Once you really feel the problems of burdensome details in your bones, it becomes clear that the cost effective solution to many such problems is plausibly the construction of a SINGLE safety measure that addresses all or almost all of the problems in a single move.
(Then perhaps build a second such solution that is orthogonal to the first. And so on, with a stack of redundant and highly orthogonal highly generic solutions, any one of which might be the only thing that works in any given disaster, and which does the job all by itself.)
One obvious candidate for such a generic cost effective safety intervention is a small but fully autonomous city on mars, or antarctica, or the moon, or under the ocean (or perhaps four such cities, just in case) that could produce food independently of the food production system traditionally used on the easily habitable parts of Earth.
The more buffered and self sufficient such a city was, the better it would be from a generic safety perspective.
It appears to me that Denkenberger's work is highly relevant to such a project, and for this reason deserves our attention.
Followups
I'm thinking it might be interesting to start a bunch of comment threads below, one for each of Denkenberger's papers that can tracked down, that could be discussed and voted on independently.
Also, if Denkenberger himself is interested in having me correct errors in this article or put a prominent message written by himself somewhere here at the bottom or the top, I'm open to that.
Another thought would be to try to schedule an AMA for some day in the future, and link to that from here?
In the case of the sun being blocked by comet impact, super volcanic eruption, or full-scale nuclear war with the burning of cities, there would be local devastation, but the majority of global industry would function. Most of our energy is not dependent on the sun. So it turns out the biggest problem is food, and arable land would not be valuable. Extracting human edible calories from leaves would only work for those leaves that were green when the catastrophe happened. They could provide about half a year of food for everyone, or more realistically 10% of food for five years.
I also work on the catastrophes that could disrupt electricity globally, such as an extreme solar storm, multiple high-altitude detonations of nuclear weapons around the world creating electromagnetic pulses (EMPs), and a super computer virus.
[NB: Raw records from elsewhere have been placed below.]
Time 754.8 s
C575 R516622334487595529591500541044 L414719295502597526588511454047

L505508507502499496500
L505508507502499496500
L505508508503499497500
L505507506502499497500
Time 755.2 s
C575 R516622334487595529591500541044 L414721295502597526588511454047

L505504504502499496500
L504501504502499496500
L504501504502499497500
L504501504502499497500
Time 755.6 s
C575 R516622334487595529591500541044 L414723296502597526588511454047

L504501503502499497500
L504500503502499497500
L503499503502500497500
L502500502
Since nearly everything is dependent on electricity, this means we lose fossil fuel production and industry. In this case, energy is critical, but there are ways of dealing with it. So the food problem still turns out to be quite important (the sun is still shining, but we don't have fossil fuel based tractors, fertilizers and pesticides), though there are solutions for that.
What kind of industrial base that will continue to function in the catastrophe's aftermath do you expect to be able to collect and process these green leaves while they are still green -- on the time scale of weeks, I assume?
And what is the advantage over having large stores of non-perishables?